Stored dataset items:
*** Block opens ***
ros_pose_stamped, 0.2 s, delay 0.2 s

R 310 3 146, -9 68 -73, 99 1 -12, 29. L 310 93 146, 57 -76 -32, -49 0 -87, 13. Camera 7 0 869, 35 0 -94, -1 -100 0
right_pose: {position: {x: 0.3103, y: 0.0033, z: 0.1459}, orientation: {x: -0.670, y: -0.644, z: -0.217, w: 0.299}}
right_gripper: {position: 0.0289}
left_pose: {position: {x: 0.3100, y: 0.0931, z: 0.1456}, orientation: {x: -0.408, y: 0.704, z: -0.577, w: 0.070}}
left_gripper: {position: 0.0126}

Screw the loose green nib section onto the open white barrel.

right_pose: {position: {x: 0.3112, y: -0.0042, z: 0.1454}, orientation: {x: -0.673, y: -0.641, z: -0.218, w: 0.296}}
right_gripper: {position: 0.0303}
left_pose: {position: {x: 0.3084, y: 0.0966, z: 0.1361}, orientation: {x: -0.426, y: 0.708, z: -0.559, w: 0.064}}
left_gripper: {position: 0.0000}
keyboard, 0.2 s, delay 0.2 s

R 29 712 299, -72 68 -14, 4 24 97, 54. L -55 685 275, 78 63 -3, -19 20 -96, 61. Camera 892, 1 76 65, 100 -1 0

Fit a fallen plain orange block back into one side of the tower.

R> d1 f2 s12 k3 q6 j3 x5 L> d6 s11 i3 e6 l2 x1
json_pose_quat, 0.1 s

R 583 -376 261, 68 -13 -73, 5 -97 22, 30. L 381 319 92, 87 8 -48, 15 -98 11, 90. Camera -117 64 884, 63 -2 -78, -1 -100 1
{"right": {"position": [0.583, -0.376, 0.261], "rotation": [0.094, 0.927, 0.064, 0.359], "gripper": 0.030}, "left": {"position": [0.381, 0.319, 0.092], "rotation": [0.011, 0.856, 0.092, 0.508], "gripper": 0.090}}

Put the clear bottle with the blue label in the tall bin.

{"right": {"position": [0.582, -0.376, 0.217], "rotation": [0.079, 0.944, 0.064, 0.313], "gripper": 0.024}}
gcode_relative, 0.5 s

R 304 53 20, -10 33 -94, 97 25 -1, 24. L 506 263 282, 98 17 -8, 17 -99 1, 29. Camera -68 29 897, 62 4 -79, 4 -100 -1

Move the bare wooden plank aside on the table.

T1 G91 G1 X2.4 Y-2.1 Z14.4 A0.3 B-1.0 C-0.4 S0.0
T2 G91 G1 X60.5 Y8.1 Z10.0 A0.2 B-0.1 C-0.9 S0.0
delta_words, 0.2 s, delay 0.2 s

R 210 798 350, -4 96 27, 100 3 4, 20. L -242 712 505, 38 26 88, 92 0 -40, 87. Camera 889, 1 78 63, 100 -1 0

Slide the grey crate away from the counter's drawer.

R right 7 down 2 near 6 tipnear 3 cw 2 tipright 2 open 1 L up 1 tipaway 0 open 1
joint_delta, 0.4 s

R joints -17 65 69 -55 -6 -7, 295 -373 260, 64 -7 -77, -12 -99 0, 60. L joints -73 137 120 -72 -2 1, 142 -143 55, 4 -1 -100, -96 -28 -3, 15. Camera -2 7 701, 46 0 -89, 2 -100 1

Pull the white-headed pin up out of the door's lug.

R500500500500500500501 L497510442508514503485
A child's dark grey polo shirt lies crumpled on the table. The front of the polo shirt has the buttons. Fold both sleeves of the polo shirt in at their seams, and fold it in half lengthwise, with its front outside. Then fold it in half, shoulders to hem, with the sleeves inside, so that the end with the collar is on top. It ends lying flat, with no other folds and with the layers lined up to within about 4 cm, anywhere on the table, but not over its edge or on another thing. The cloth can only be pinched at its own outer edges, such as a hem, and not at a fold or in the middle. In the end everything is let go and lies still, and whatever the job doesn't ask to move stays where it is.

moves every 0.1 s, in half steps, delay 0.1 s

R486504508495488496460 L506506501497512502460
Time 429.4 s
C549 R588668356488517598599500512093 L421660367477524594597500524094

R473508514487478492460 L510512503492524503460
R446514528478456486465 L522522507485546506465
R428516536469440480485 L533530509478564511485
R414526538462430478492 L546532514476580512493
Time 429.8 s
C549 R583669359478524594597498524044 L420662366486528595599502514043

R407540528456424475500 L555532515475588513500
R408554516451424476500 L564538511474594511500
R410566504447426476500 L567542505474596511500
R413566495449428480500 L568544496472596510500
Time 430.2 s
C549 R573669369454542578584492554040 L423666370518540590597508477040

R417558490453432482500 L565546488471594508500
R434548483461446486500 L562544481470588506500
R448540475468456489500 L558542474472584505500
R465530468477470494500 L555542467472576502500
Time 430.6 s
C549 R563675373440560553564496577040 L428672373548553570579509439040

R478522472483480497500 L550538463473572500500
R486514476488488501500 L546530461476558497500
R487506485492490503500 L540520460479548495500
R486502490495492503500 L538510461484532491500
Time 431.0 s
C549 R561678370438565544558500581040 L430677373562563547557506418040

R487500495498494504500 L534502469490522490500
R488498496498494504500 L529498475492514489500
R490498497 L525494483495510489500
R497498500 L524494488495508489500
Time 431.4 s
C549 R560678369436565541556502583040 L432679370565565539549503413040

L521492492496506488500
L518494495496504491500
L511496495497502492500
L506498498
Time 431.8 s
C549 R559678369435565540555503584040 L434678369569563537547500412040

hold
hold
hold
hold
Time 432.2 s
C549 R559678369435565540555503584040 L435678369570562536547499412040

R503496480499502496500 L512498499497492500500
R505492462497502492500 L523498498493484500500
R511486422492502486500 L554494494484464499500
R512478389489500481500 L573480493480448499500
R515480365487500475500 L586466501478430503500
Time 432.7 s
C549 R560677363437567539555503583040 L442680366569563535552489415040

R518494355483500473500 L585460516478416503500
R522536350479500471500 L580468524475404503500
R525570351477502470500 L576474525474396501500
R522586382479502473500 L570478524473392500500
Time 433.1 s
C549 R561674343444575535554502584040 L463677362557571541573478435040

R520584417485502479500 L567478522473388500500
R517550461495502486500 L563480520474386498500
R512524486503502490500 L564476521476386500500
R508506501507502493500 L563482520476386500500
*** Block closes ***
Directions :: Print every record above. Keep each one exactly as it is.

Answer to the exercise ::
ros_pose_stamped, 0.2 s, delay 0.2 s

R 310 3 146, -9 68 -73, 99 1 -12, 29. L 310 93 146, 57 -76 -32, -49 0 -87, 13. Camera 7 0 869, 35 0 -94, -1 -100 0
right_pose: {position: {x: 0.3103, y: 0.0033, z: 0.1459}, orientation: {x: -0.670, y: -0.644, z: -0.217, w: 0.299}}
right_gripper: {position: 0.0289}
left_pose: {position: {x: 0.3100, y: 0.0931, z: 0.1456}, orientation: {x: -0.408, y: 0.704, z: -0.577, w: 0.070}}
left_gripper: {position: 0.0126}

Screw the loose green nib section onto the open white barrel.

right_pose: {position: {x: 0.3112, y: -0.0042, z: 0.1454}, orientation: {x: -0.673, y: -0.641, z: -0.218, w: 0.296}}
right_gripper: {position: 0.0303}
left_pose: {position: {x: 0.3084, y: 0.0966, z: 0.1361}, orientation: {x: -0.426, y: 0.708, z: -0.559, w: 0.064}}
left_gripper: {position: 0.0000}
keyboard, 0.2 s, delay 0.2 s

R 29 712 299, -72 68 -14, 4 24 97, 54. L -55 685 275, 78 63 -3, -19 20 -96, 61. Camera 892, 1 76 65, 100 -1 0

Fit a fallen plain orange block back into one side of the tower.

R> d1 f2 s12 k3 q6 j3 x5 L> d6 s11 i3 e6 l2 x1
json_pose_quat, 0.1 s

R 583 -376 261, 68 -13 -73, 5 -97 22, 30. L 381 319 92, 87 8 -48, 15 -98 11, 90. Camera -117 64 884, 63 -2 -78, -1 -100 1
{"right": {"position": [0.583, -0.376, 0.261], "rotation": [0.094, 0.927, 0.064, 0.359], "gripper": 0.030}, "left": {"position": [0.381, 0.319, 0.092], "rotation": [0.011, 0.856, 0.092, 0.508], "gripper": 0.090}}

Put the clear bottle with the blue label in the tall bin.

{"right": {"position": [0.582, -0.376, 0.217], "rotation": [0.079, 0.944, 0.064, 0.313], "gripper": 0.024}}
gcode_relative, 0.5 s

R 304 53 20, -10 33 -94, 97 25 -1, 24. L 506 263 282, 98 17 -8, 17 -99 1, 29. Camera -68 29 897, 62 4 -79, 4 -100 -1

Move the bare wooden plank aside on the table.

T1 G91 G1 X2.4 Y-2.1 Z14.4 A0.3 B-1.0 C-0.4 S0.0
T2 G91 G1 X60.5 Y8.1 Z10.0 A0.2 B-0.1 C-0.9 S0.0
delta_words, 0.2 s, delay 0.2 s

R 210 798 350, -4 96 27, 100 3 4, 20. L -242 712 505, 38 26 88, 92 0 -40, 87. Camera 889, 1 78 63, 100 -1 0

Slide the grey crate away from the counter's drawer.

R right 7 down 2 near 6 tipnear 3 cw 2 tipright 2 open 1 L up 1 tipaway 0 open 1
joint_delta, 0.4 s

R joints -17 65 69 -55 -6 -7, 295 -373 260, 64 -7 -77, -12 -99 0, 60. L joints -73 137 120 -72 -2 1, 142 -143 55, 4 -1 -100, -96 -28 -3, 15. Camera -2 7 701, 46 0 -89, 2 -100 1

Pull the white-headed pin up out of the door's lug.

R500500500500500500501 L497510442508514503485
A child's dark grey polo shirt lies crumpled on the table. The front of the polo shirt has the buttons. Fold both sleeves of the polo shirt in at their seams, and fold it in half lengthwise, with its front outside. Then fold it in half, shoulders to hem, with the sleeves inside, so that the end with the collar is on top. It ends lying flat, with no other folds and with the layers lined up to within about 4 cm, anywhere on the table, but not over its edge or on another thing. The cloth can only be pinched at its own outer edges, such as a hem, and not at a fold or in the middle. In the end everything is let go and lies still, and whatever the job doesn't ask to move stays where it is.

moves every 0.1 s, in half steps, delay 0.1 s

R486504508495488496460 L506506501497512502460
Time 429.4 s
C549 R588668356488517598599500512093 L421660367477524594597500524094

R473508514487478492460 L510512503492524503460
R446514528478456486465 L522522507485546506465
R428516536469440480485 L533530509478564511485
R414526538462430478492 L546532514476580512493
Time 429.8 s
C549 R583669359478524594597498524044 L420662366486528595599502514043

R407540528456424475500 L555532515475588513500
R408554516451424476500 L564538511474594511500
R410566504447426476500 L567542505474596511500
R413566495449428480500 L568544496472596510500
Time 430.2 s
C549 R573669369454542578584492554040 L423666370518540590597508477040

R417558490453432482500 L565546488471594508500
R434548483461446486500 L562544481470588506500
R448540475468456489500 L558542474472584505500
R465530468477470494500 L555542467472576502500
Time 430.6 s
C549 R563675373440560553564496577040 L428672373548553570579509439040

R478522472483480497500 L550538463473572500500
R486514476488488501500 L546530461476558497500
R487506485492490503500 L540520460479548495500
R486502490495492503500 L538510461484532491500
Time 431.0 s
C549 R561678370438565544558500581040 L430677373562563547557506418040

R487500495498494504500 L534502469490522490500
R488498496498494504500 L529498475492514489500
R490498497 L525494483495510489500
R497498500 L524494488495508489500
Time 431.4 s
C549 R560678369436565541556502583040 L432679370565565539549503413040

L521492492496506488500
L518494495496504491500
L511496495497502492500
L506498498
Time 431.8 s
C549 R559678369435565540555503584040 L434678369569563537547500412040

hold
hold
hold
hold
Time 432.2 s
C549 R559678369435565540555503584040 L435678369570562536547499412040

R503496480499502496500 L512498499497492500500
R505492462497502492500 L523498498493484500500
R511486422492502486500 L554494494484464499500
R512478389489500481500 L573480493480448499500
R515480365487500475500 L586466501478430503500
Time 432.7 s
C549 R560677363437567539555503583040 L442680366569563535552489415040

R518494355483500473500 L585460516478416503500
R522536350479500471500 L580468524475404503500
R525570351477502470500 L576474525474396501500
R522586382479502473500 L570478524473392500500
Time 433.1 s
C549 R561674343444575535554502584040 L463677362557571541573478435040

R520584417485502479500 L567478522473388500500
R517550461495502486500 L563480520474386498500
R512524486503502490500 L564476521476386500500
R508506501507502493500 L563482520476386500500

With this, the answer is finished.